Hugo Chavez once remarked that he saw himself as a transitional figure in Venezuelan history. The same might be said for his impact in Latin America. Generalizing very broadly, the fourteen years of his tenure cover the same period when the region as a whole adopted an economic ethos of growth with social inclusion, a political consensus for democratic practice, and a posture in foreign policy of independence from the previous century's deference to the national security priorities of the United States. Chavez embraced each of these features of the new Latin America in extremis. His taste for the stage, for the inflammatory rhetoric, for provocation was out of sync with the region's preference for more practical problem-solving, to be sure. Historians working several decades from now will have more ample tools – documents, interviews, and hindsight to more deeply assess the Chavez legacy in the Americas. For now, a glance at his unfulfilled dreams and at those accomplishments he did realize suggest a legacy that might likewise be characterized as transitional.

In the realm of unfulfilled dreams, and this list is not comprehensive, most of the items would have required lots of money and the participation of many other countries in the region. In this category, we can include the Pipeline of the South, a $25 billion, five-thousand-mile expanse intended to bring oil from the Orinoco to Patagonia. Brazil objected. Even a slightly more modest idea, a pipeline to Cuba, never got off the ground. A South American Development Bank met a similar fate—inaugurated in 2009 this time with Brazil's rhetorical support, but in the end, no country, not even Venezuela itself, put up capital to launch the venture. Likewise, visions of continental-scale housing, highways and other investment stalled before they began.

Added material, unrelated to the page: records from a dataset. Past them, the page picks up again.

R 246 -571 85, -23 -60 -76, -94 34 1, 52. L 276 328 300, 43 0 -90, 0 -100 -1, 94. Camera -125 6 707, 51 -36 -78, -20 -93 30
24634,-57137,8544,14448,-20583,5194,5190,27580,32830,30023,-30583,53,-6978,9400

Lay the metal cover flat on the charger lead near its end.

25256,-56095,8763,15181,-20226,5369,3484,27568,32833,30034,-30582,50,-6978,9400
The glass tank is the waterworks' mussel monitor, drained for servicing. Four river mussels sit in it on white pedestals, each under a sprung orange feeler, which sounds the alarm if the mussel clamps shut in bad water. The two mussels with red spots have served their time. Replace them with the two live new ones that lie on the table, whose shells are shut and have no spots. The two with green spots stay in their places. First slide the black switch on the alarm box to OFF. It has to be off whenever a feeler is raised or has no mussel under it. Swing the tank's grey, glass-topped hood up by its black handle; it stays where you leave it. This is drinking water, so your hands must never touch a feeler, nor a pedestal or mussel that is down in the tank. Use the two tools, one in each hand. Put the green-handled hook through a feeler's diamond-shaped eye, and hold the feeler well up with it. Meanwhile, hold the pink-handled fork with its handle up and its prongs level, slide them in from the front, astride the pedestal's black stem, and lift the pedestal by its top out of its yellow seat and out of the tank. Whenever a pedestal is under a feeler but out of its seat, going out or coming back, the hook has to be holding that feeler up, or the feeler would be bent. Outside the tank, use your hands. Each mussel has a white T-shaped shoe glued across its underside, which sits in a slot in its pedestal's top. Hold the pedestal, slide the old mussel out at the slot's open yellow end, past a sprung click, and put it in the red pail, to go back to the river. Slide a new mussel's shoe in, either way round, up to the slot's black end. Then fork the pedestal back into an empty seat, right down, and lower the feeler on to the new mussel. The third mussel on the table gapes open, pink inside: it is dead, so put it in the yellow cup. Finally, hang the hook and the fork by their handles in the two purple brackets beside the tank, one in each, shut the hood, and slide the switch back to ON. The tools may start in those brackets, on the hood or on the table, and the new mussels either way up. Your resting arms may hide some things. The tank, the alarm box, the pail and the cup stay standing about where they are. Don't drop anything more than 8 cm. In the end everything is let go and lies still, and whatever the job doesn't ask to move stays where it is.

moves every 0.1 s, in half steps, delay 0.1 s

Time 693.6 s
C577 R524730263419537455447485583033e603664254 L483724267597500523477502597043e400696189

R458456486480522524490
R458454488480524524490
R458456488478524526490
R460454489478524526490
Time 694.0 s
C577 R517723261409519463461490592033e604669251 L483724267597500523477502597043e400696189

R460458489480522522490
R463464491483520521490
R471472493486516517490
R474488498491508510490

The accomplishments: Chavez can take at least partial credit for helping to redefine South America's institutional architecture. MERCOSUR is a different beast than it was before Venezuela became a full member. Time will tell if Brazil's strategy on this front was a stroke of real politique wisdom or driven by sheer ideology. (I vote the former, as I have written on these pages.) Nor, contrary to conventional wisdom advanced by some observers, has Chavez blown up UNASUR, an institution that can take at least partial credit already for successful conflict prevention—think Bolivia, Ecuador, Colombia. With respect to South America, even despite the bombastic display at summits—the 2005 Mar del Plata circus comes to mind—the pressure was on Chavez to play by the neighborhood's evolving rules, not the reverse.

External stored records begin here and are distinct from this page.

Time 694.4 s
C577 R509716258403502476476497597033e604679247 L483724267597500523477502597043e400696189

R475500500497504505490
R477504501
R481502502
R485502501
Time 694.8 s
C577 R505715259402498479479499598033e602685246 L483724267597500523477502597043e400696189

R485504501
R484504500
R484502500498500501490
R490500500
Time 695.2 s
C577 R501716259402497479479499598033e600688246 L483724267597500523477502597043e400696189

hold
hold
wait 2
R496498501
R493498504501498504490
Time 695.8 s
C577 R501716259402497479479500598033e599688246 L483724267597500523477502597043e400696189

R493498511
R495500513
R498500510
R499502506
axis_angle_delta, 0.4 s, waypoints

ALBA, the nine-member association of quasi-sort-of-kind-of likeminded "Bolivarian" countries, is of course the big Chavez victory, one that might well give future Venezuelan presidents—whatever their political leanings—an ongoing influence in the Americas, especially the Caribbean. As yet we have no reliable public record, but it is safe to say that Caracas spent billions on ALBA development projects, especially those related to oil. Petrocaribe gave ALBA members plus five other participating countries in Central America and the Caribbean preferential pricing on Venezuelan oil imports, payable over 25 years at 1 percent interest. Whatever the impact in the form of political patronage, cash transfers from Venezuela's ALBA aid funds offset the budgets of central governments, producing direct benefits felt beyond political patronage--in the form of new roads, healthcare, and energy grids. After a visit to Daniel Ortega's Nicaragua, for example, a former head of the United States Southern Command told me that he was surprised to see such tangible impact from Venezuela's largesse. Some odds and ends: Telesur, canceling Haiti's debt, financing many thousands of eye operations in ALBA countries carried out by Cuban doctors.

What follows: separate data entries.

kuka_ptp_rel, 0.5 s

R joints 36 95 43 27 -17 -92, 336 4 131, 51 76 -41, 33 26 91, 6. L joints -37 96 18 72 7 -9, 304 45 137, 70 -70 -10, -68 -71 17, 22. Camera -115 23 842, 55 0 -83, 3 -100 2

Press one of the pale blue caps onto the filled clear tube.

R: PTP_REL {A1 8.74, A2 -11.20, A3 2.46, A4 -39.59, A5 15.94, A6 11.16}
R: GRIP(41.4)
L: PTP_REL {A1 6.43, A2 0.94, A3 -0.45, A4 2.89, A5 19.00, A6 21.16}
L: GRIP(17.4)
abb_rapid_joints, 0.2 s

Two countries in Latin America stand out: Cuba and Colombia. Regardless of how one judges Uribe's prosecution of the counterinsurgency against the FARC, Chavez didn't make it any easier. Both chose polarization and crisis as their modus operandi. But Santos has shown how to use Colombia's geographic and commercial interdependence with Venezuela to benefit Colombia. And by enlisting Cuba to urge Chavez to push the FARC to the negotiating table, Santos demonstrated an acute understanding of the balance of power in the Havana-Caracas relationship.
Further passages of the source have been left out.